Five Maine fishermen and one fisherman from New Hampshire took plea deals Monday, ending the trial for the multi-year scheme of selling unreported herring and forging fishing records.
The fishermen included Glenn Robbins of Eliot, Maine; Neil Herrick of Rockland, Maine; Stephen Little of Warren, Maine; Ethan Chase of Portsmouth, N.H.; and Jason Parent of Owls Head, Maine, were indicted in January 2022 on 35 counts of conspiracy, fraud, and falsifying fishing records. Western Seas Inc. owned the fishing vessel Western Sea, which was used to catch the fish.
Robbins owns the Western Seas and pleads guilty to conspiracy to submit false information to the U.S. Secretary of Commerce about his Atlantic herring catch and sale. According to Bangor Daily News, the defendants could receive sentences of up to a year in prison, fines of up to $100,000, and one year of supervised release.
The vessel engaged in more than 80 fishing trips for herring between June 2016 and September 2019, with a catch that was unreported to NOAA Fisheries. The indictment alleged that the crew had sold more than 2.6 million pounds of herring to five separate fish dealers and three lobster captains. Three of the dealers paid more than $460,000 for the unreported fish.
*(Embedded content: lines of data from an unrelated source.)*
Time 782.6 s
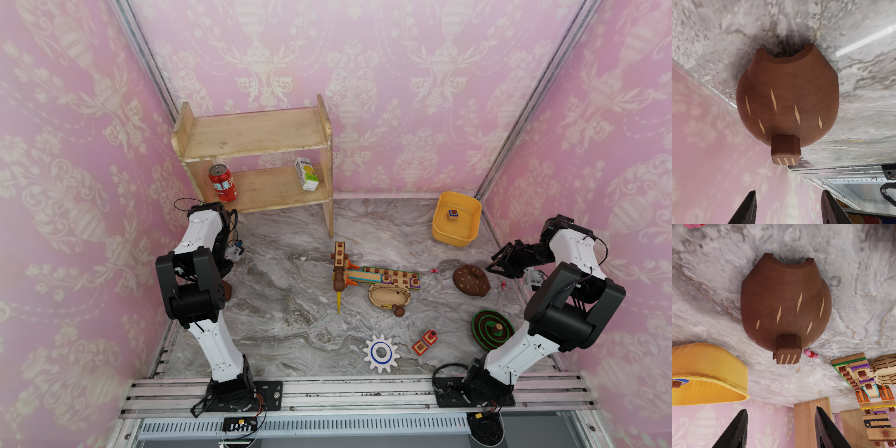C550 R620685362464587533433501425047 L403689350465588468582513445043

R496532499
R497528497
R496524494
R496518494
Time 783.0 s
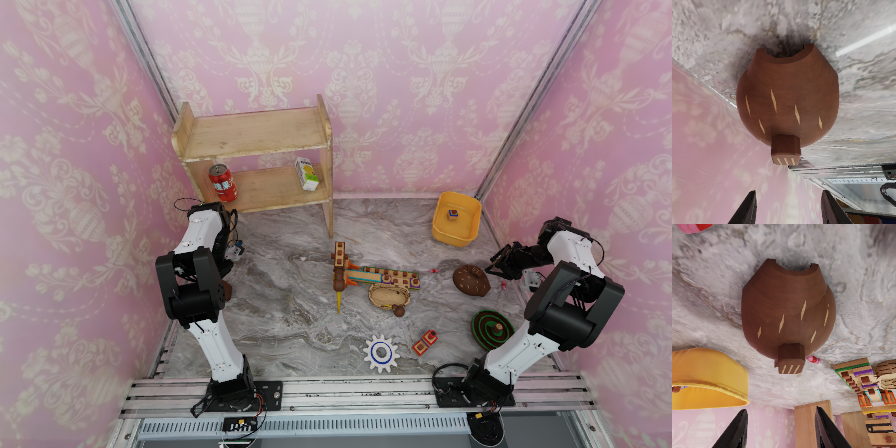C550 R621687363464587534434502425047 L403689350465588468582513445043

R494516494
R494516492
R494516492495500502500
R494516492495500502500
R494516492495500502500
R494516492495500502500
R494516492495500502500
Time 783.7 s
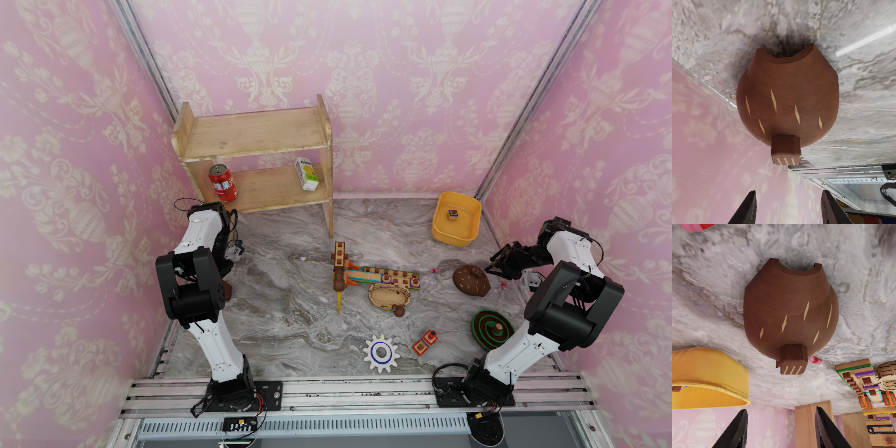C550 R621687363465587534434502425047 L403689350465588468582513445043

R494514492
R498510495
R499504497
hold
The U.S. Attorney’s Office paperwork states that the Western Sea underreported the fish caught while the boat was fishing. The crew then sold to fish buyers who underreported how much they had received. The crew was then paid in cash for fish caught above what was legally caught.
NOAA’s Office of Law Enforcement and the Maine Marine Patrol investigated this case.
This article will be continuously updated as news becomes available.